Igor Jesus steps into the spotlight
One cloud hangs over Forest’s preparations. Morgan Gibbs-White, their captain and leading Premier League scorer with 13 goals, may miss the match after suffering a head injury in Monday’s clash with Chelsea. If he is ruled out, Pereira will lose not only his main source of goals, but also his creative heartbeat between the lines.
Someone has to step into that void. Igor Jesus looks ready.
The Brazilian sits second in Forest’s league scoring charts with six goals, yet only one of those has come at the City Ground. For a player with his movement and finishing, that feels like an anomaly rather than a pattern. He will be desperate to correct it.
His recent form suggests he can. Igor Jesus scored in the 3-1 win over Chelsea and has three goals in his last four matches in all competitions, discounting Thursday’s trip to Villa.
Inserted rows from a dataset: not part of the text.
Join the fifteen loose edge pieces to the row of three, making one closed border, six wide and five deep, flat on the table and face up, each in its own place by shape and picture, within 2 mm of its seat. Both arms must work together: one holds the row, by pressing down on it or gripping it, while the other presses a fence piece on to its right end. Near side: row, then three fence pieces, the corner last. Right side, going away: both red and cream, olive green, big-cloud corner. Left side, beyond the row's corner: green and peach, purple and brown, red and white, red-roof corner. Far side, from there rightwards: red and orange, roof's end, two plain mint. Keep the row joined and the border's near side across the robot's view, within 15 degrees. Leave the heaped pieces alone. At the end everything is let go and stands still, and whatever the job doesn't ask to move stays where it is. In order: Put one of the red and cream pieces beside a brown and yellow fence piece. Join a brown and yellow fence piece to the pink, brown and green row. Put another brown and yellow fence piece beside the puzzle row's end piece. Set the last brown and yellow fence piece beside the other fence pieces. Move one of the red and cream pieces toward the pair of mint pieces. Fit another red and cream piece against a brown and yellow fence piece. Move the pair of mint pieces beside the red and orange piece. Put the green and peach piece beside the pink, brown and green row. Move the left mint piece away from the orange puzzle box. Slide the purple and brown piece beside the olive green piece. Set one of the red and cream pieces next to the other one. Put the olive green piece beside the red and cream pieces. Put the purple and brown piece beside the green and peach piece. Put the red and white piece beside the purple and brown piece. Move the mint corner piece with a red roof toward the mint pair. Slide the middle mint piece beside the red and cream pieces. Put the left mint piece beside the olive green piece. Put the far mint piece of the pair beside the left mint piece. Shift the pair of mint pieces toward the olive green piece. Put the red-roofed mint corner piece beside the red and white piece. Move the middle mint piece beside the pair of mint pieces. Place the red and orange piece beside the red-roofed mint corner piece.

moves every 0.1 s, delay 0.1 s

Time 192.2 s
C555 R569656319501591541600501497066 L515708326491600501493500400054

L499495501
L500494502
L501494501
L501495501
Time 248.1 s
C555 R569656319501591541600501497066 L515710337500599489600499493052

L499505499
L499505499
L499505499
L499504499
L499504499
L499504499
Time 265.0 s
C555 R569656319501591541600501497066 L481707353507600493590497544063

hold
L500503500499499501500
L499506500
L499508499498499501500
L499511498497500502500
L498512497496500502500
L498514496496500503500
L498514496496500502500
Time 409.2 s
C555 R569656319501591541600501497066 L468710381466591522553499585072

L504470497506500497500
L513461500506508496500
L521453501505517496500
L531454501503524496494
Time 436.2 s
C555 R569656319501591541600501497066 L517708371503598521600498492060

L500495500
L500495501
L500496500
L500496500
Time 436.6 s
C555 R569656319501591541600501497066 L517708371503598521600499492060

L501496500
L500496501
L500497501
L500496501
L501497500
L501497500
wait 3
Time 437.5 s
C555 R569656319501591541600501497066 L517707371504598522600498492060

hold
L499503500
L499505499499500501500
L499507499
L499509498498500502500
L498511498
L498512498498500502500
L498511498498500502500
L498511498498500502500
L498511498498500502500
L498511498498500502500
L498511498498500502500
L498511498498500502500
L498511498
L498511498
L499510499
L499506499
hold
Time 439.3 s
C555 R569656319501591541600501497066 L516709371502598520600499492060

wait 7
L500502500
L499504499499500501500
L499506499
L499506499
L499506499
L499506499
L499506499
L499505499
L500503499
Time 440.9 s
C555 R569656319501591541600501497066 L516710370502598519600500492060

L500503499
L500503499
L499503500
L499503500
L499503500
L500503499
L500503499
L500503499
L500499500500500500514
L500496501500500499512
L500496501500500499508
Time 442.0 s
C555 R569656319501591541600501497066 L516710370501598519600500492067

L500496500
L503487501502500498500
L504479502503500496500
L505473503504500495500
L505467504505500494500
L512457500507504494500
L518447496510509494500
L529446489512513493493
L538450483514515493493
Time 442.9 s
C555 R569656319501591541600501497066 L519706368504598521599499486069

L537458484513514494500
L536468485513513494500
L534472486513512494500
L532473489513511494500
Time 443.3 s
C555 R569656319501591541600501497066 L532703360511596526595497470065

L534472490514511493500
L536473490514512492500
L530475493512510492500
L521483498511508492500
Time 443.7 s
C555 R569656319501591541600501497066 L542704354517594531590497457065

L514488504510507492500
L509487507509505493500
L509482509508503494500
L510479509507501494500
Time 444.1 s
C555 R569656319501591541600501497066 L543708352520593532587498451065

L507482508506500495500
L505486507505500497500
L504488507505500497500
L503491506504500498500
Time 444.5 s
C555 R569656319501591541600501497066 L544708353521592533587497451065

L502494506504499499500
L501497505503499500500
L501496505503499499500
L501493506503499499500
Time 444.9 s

He is likely to lead the line again alongside Chris Wood, feeding off the New Zealander’s aerial presence and knockdowns.
Against a Newcastle defence that has looked anything but secure, especially away from home, his anytime goalscorer appeal is obvious.
The tactical picture
Pereira is expected to stick with a familiar structure. Ortega in goal, Aina and Williams offering energy and width from full-back, Milenkovic and Morato forming the central defensive pairing. Hutchinson and Dominguez should provide the midfield platform, with Anderson and Yates tasked with driving the press and supporting the front line.
Igor Jesus and Wood give Forest a clear route to goal: crosses, second balls, quick combinations around the box. It is not just about physicality; there is a growing fluency to their interplay that has troubled better defences than Newcastle’s in recent weeks.
Newcastle will try to slow the game, to deny Forest the chaos in which they now thrive. But slowing a side this confident, in this atmosphere, is easier drawn up on a tactics board than delivered on the pitch.
Prediction: Forest to edge a live one
All signs point in the same direction: an open, high-tempo contest with Forest on the front foot and Newcastle relying on moments rather than control.
The expectation is that the hosts extend their unbeaten league run and at least avoid defeat, with the double chance on Forest or draw reflecting the balance of form and context. With both defences offering opportunities and both attacks carrying enough edge, backing both teams to score fits the pattern of recent meetings and current trends.
Scoreline? Nottingham Forest 2-1 Newcastle, with Igor Jesus and Chris Wood on the scoresheet for the home side and Will Osula striking for the visitors.
For Forest, that kind of result would not just push them level on points with Newcastle. It would confirm something more important: that this surge under Pereira is not a temporary escape, but the foundation of something far more ambitious.